É por isso que o maior desafio que os políticos têm hoje pela frente é o de serem contemporâneos de seu próprio mundo. O que implica assumir que a sua acção se joga em duas frentes: por um lado, na capacidade de decisão sobre matérias complexas e sobre assuntos que não podem esperar. E, por outro lado, nos rumos a propor à sociedade em contextos de alta contingência, em que a sua acção tem quase sempre mais consequências do que as que foram previstas.

Como diz Daniel Innerarity, "os políticos fazem mal uma coisa que até hoje ninguém conseguiu fazer melhor do que eles" - o que, não sendo uma ciência, não deixa de ser uma arte.|

Pluralismo

A proposta de multiplicar os comentadores políticos na RTP, feita pelo líder do PSD, sinaliza de facto um problema, o do pluralismo no serviço público de televisão. Infelizmente, ela agravá-lo-ia, em vez de o resolver. Porque a questão não é a do rateio da opinião pelos partidos, mas a da expressão da diversidade de opiniões que existe na sociedade portuguesa.

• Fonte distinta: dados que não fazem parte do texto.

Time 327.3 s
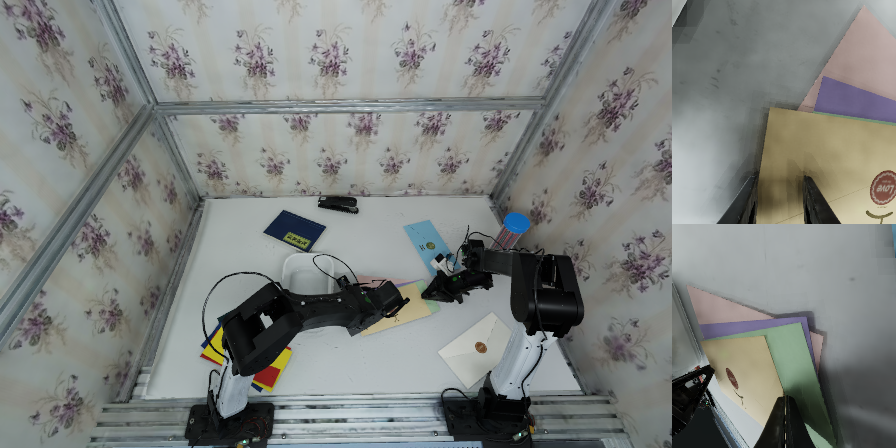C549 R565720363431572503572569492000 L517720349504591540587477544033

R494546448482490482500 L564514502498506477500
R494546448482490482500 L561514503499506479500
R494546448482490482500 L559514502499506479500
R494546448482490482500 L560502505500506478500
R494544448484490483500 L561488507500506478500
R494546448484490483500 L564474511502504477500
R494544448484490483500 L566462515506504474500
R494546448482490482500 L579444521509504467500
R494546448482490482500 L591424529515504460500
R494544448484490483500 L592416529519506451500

Ou será que o líder do PSD também quer entregar a gestão do pluralismo a uma agência de comunicação? Tem companhia, a ERC (sim, a Entidade Reguladora para a Comunicação Social) acaba de anunciar um concurso para contratar uma dessas agências, para - diz - lhe dar assessoria mediática!...

Eurorreforma

O momento parece adequado às propostas do prestigiado Instituto Bruegel para a reforma da Zona Euro, que visam sobretudo incentivar o crescimento europeu: abandono da ortodoxia monetarista em relação à inflação, mais autonomia nos défices nacionais e mais controlo da dívida, financiamento europeu das reformas "estruturais". Se não houver solavancos com a ratificação do Tratado de Lisboa, a agenda europeia vai certamente passar por aqui.